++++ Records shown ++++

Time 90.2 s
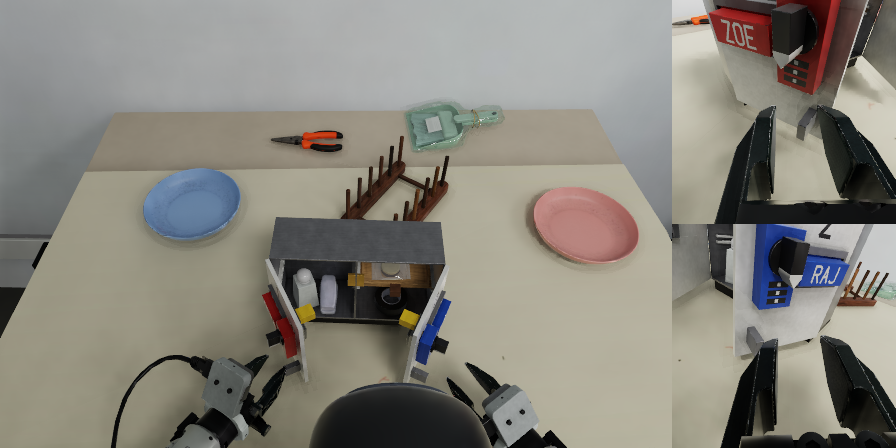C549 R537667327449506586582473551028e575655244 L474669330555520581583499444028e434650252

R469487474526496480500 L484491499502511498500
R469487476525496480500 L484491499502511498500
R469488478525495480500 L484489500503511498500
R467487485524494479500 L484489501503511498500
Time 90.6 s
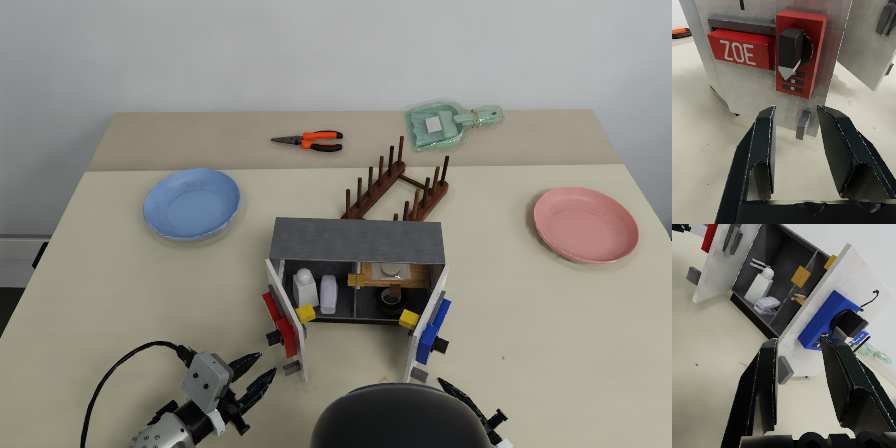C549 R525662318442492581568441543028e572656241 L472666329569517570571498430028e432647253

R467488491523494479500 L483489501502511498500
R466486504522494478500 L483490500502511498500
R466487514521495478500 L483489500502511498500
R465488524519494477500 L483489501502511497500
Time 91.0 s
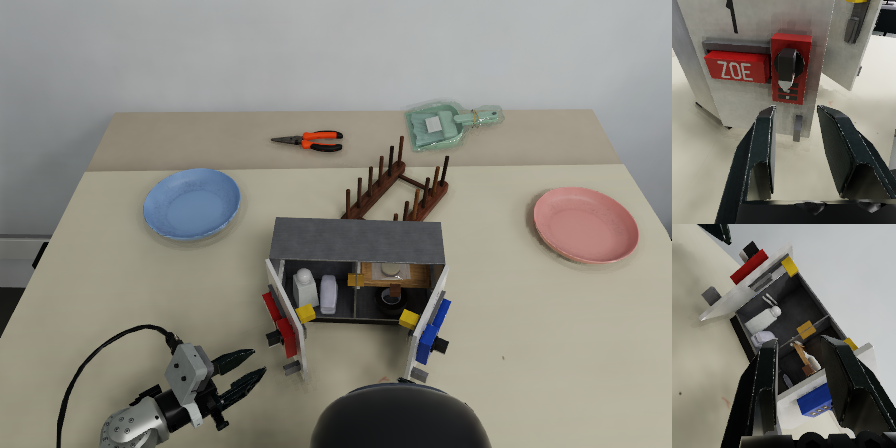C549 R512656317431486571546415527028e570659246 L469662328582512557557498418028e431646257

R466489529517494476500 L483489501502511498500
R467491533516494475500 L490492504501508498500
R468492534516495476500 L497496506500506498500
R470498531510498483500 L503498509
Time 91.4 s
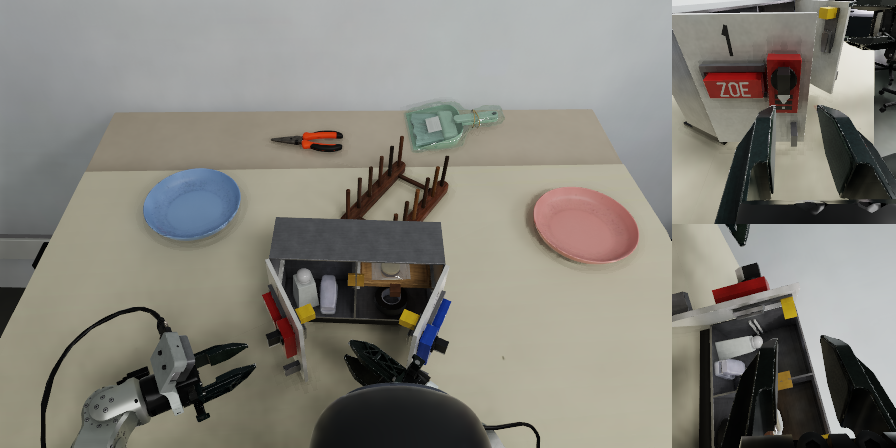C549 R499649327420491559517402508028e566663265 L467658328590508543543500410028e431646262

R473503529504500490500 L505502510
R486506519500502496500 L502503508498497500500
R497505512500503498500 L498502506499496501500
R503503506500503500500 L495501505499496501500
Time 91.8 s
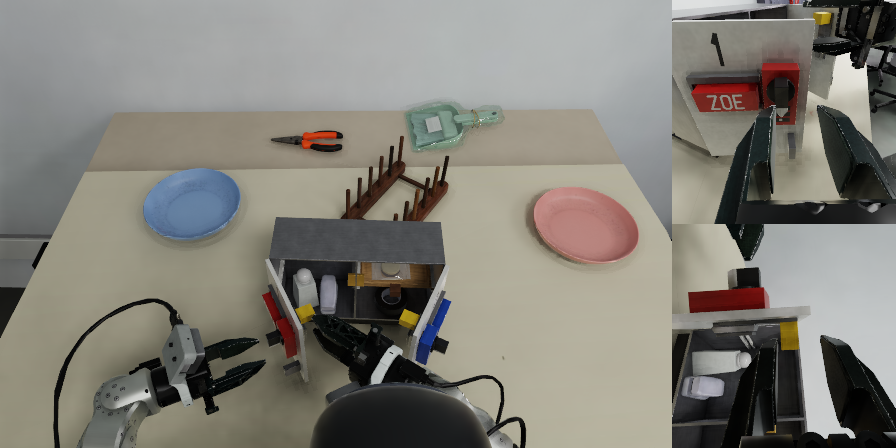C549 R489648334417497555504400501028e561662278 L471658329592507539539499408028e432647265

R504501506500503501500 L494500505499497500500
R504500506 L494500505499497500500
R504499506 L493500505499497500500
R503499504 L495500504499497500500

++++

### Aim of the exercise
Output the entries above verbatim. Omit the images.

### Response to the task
Time 90.2 s
C549 R537667327449506586582473551028e575655244 L474669330555520581583499444028e434650252

R469487474526496480500 L484491499502511498500
R469487476525496480500 L484491499502511498500
R469488478525495480500 L484489500503511498500
R467487485524494479500 L484489501503511498500
Time 90.6 s
C549 R525662318442492581568441543028e572656241 L472666329569517570571498430028e432647253

R467488491523494479500 L483489501502511498500
R466486504522494478500 L483490500502511498500
R466487514521495478500 L483489500502511498500
R465488524519494477500 L483489501502511497500
Time 91.0 s
C549 R512656317431486571546415527028e570659246 L469662328582512557557498418028e431646257

R466489529517494476500 L483489501502511498500
R467491533516494475500 L490492504501508498500
R468492534516495476500 L497496506500506498500
R470498531510498483500 L503498509
Time 91.4 s
C549 R499649327420491559517402508028e566663265 L467658328590508543543500410028e431646262

R473503529504500490500 L505502510
R486506519500502496500 L502503508498497500500
R497505512500503498500 L498502506499496501500
R503503506500503500500 L495501505499496501500
Time 91.8 s
C549 R489648334417497555504400501028e561662278 L471658329592507539539499408028e432647265

R504501506500503501500 L494500505499497500500
R504500506 L494500505499497500500
R504499506 L493500505499497500500
R503499504 L495500504499497500500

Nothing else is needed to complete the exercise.